The WJP Rule of Law Index 2015® relies on over 100,000 household and 2,400 expert surveys to measure how the rule of law is experienced in practical, everyday situations by ordinary people around the world. Performance is assessed using 44 indicators across eight categories, each of which is scored and ranked globally and against regional and income peers: Constraints on Government Powers, Absence of Corruption, Open Government, Fundamental Rights, Order and Security, Regulatory Enforcement, Civil Justice, and Criminal Justice.
The WJP Rule of Law Index is the most comprehensive index of its kind and the only to rely solely on primary data.

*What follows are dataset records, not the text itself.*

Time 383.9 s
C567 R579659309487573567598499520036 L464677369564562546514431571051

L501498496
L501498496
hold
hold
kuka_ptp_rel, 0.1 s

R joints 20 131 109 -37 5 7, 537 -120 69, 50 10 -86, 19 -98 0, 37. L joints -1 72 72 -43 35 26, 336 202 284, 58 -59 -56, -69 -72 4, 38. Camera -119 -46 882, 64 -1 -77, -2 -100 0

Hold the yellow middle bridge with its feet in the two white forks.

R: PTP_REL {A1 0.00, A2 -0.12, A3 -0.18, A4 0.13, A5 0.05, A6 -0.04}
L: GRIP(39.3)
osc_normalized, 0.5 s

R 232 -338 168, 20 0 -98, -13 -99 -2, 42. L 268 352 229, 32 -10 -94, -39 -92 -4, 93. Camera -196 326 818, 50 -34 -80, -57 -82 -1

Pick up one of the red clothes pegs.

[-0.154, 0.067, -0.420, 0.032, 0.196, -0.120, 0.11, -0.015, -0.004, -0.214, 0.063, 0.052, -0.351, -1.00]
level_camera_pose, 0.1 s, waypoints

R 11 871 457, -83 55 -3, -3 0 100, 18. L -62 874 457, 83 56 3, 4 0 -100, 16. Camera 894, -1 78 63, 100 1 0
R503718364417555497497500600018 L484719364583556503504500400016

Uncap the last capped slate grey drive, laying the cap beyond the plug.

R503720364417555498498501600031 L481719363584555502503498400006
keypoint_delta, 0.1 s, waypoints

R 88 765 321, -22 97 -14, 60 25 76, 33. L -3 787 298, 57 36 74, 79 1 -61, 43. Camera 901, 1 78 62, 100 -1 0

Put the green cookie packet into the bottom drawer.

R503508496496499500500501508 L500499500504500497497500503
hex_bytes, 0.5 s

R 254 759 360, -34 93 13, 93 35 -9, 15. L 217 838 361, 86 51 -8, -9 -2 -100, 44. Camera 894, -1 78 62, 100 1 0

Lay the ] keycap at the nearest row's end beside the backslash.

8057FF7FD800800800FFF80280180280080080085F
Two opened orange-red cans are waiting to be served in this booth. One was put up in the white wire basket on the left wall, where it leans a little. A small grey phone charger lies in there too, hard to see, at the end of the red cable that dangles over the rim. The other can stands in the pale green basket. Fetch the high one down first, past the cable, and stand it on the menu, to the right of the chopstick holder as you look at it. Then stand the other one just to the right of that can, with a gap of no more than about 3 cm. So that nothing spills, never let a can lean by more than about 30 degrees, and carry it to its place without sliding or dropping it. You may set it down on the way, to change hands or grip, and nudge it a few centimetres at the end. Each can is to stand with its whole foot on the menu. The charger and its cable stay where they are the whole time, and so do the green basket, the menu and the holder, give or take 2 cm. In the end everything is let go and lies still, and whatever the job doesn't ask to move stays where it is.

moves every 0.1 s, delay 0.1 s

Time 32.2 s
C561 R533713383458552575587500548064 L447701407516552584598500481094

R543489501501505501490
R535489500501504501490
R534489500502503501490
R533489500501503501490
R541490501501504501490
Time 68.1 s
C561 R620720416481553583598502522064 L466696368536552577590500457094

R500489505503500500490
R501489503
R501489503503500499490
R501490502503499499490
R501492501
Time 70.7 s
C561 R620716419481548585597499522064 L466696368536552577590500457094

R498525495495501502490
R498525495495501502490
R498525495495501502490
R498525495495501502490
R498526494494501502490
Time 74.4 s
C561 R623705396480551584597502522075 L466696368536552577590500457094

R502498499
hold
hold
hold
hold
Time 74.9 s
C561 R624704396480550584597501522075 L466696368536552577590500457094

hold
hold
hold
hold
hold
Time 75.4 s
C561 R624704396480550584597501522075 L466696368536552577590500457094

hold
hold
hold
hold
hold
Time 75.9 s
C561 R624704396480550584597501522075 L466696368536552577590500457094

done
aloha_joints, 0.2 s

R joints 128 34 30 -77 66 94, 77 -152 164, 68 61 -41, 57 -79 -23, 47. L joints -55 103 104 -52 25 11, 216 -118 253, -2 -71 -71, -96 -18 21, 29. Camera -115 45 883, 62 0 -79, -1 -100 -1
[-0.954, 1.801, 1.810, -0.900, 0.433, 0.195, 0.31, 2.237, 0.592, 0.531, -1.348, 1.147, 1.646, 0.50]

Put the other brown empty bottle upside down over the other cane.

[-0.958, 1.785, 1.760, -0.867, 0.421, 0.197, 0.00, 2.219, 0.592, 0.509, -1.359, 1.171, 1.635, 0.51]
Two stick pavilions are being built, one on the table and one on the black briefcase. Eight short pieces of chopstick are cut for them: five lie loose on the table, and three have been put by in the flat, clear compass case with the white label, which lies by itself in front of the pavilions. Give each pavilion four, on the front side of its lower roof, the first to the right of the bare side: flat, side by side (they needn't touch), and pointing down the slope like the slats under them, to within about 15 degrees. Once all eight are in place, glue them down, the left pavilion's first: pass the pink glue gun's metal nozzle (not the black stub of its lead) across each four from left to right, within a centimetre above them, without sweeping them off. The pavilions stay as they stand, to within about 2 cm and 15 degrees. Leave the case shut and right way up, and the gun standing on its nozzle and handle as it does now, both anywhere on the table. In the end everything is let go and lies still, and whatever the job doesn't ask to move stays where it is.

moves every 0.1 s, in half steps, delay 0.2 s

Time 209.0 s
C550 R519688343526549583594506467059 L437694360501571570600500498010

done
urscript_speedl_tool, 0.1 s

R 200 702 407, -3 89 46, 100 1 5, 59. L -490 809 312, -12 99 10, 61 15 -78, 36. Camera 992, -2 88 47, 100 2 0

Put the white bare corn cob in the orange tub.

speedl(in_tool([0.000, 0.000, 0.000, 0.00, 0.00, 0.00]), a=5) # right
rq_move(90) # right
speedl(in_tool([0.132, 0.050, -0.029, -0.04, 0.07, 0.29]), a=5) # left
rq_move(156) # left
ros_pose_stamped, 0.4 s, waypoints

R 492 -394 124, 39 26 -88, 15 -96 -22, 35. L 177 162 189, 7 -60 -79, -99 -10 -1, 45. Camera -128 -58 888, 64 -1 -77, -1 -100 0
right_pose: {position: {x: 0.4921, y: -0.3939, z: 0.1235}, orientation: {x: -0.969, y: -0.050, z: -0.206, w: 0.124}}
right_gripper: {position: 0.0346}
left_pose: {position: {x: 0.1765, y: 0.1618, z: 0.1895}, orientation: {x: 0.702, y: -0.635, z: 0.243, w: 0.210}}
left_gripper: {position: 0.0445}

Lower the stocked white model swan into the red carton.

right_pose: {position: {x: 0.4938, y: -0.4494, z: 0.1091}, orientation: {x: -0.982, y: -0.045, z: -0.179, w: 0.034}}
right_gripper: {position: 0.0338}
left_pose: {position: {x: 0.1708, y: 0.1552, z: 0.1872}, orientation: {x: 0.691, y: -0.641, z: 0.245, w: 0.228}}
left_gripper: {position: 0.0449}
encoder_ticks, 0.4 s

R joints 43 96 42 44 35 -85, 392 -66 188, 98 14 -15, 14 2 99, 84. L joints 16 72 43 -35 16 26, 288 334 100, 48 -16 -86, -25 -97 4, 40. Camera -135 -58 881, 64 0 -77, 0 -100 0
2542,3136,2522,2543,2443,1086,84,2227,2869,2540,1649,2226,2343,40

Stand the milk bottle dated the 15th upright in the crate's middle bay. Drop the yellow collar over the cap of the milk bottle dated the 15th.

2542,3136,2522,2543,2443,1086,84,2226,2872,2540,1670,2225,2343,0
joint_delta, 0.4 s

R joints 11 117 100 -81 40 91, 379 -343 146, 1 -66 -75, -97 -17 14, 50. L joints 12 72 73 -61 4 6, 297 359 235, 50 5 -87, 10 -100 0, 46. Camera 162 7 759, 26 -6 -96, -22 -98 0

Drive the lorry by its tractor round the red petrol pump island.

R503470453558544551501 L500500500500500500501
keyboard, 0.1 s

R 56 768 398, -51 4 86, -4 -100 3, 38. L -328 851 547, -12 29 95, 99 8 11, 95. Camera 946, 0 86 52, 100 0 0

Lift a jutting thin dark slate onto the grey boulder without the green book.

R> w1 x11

The Index’s scores are built from the assessments of local residents (1,000 respondents per country) and local legal experts, ensuring that the findings reflect the conditions experienced by the population, including marginalized sectors of society.
What is the Rule of Law?
Derived from internationally accepted standards, the World Justice Project’s definition of the rule of law is a system in which the following four universal principles are upheld:
- The government and its officials and agents as well as individuals and private entities are accountable under the law.
- The laws are clear, publicized, stable, and just; are applied evenly; and protect fundamental rights, including the security of persons and property.
- The process by which the laws are enacted, administered, and enforced is accessible, fair, and efficient.
- Justice is delivered timely by competent, ethical, and independent representatives and neutrals who are of sufficient number, have adequate resources, and reflect the makeup of the communities they serve.
These four universal principles are further developed in the nine factors of the WJP Rule of Law Index, which measures how the rule of law is experienced by ordinary people in 99 countries around the globe.